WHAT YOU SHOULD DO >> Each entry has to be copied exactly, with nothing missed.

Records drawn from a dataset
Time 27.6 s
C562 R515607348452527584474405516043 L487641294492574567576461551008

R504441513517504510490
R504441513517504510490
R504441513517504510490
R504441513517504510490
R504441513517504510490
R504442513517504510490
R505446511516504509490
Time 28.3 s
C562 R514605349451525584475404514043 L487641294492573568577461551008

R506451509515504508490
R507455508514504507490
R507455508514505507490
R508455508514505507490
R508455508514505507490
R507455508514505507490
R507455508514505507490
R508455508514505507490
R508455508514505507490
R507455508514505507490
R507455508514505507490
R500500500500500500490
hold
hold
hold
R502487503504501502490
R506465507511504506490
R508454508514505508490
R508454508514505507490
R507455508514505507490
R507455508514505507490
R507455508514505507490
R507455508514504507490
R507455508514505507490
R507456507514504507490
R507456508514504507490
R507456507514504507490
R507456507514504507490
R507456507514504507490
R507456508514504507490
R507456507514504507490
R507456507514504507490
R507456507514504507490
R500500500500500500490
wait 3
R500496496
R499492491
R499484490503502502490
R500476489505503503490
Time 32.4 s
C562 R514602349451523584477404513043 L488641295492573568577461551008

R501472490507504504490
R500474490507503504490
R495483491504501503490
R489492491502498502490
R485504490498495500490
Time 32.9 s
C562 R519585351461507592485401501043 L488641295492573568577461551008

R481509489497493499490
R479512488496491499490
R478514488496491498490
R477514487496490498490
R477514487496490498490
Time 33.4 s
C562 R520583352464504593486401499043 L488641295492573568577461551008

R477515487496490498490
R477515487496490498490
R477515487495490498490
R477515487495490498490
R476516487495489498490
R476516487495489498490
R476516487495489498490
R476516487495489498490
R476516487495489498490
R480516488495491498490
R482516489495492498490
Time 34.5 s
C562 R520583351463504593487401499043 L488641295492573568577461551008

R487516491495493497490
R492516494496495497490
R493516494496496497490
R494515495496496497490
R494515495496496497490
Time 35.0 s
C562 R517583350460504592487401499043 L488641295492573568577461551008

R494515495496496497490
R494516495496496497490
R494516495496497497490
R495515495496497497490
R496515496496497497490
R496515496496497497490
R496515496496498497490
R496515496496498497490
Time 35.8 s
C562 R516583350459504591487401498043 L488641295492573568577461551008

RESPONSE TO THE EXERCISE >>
Time 27.6 s
C562 R515607348452527584474405516043 L487641294492574567576461551008

R504441513517504510490
R504441513517504510490
R504441513517504510490
R504441513517504510490
R504441513517504510490
R504442513517504510490
R505446511516504509490
Time 28.3 s
C562 R514605349451525584475404514043 L487641294492573568577461551008

R506451509515504508490
R507455508514504507490
R507455508514505507490
R508455508514505507490
R508455508514505507490
R507455508514505507490
R507455508514505507490
R508455508514505507490
R508455508514505507490
R507455508514505507490
R507455508514505507490
R500500500500500500490
hold
hold
hold
R502487503504501502490
R506465507511504506490
R508454508514505508490
R508454508514505507490
R507455508514505507490
R507455508514505507490
R507455508514505507490
R507455508514504507490
R507455508514505507490
R507456507514504507490
R507456508514504507490
R507456507514504507490
R507456507514504507490
R507456507514504507490
R507456508514504507490
R507456507514504507490
R507456507514504507490
R507456507514504507490
R500500500500500500490
wait 3
R500496496
R499492491
R499484490503502502490
R500476489505503503490
Time 32.4 s
C562 R514602349451523584477404513043 L488641295492573568577461551008

R501472490507504504490
R500474490507503504490
R495483491504501503490
R489492491502498502490
R485504490498495500490
Time 32.9 s
C562 R519585351461507592485401501043 L488641295492573568577461551008

R481509489497493499490
R479512488496491499490
R478514488496491498490
R477514487496490498490
R477514487496490498490
Time 33.4 s
C562 R520583352464504593486401499043 L488641295492573568577461551008

R477515487496490498490
R477515487496490498490
R477515487495490498490
R477515487495490498490
R476516487495489498490
R476516487495489498490
R476516487495489498490
R476516487495489498490
R476516487495489498490
R480516488495491498490
R482516489495492498490
Time 34.5 s
C562 R520583351463504593487401499043 L488641295492573568577461551008

R487516491495493497490
R492516494496495497490
R493516494496496497490
R494515495496496497490
R494515495496496497490
Time 35.0 s
C562 R517583350460504592487401499043 L488641295492573568577461551008

R494515495496496497490
R494516495496496497490
R494516495496497497490
R495515495496497497490
R496515496496497497490
R496515496496497497490
R496515496496498497490
R496515496496498497490
Time 35.8 s
C562 R516583350459504591487401498043 L488641295492573568577461551008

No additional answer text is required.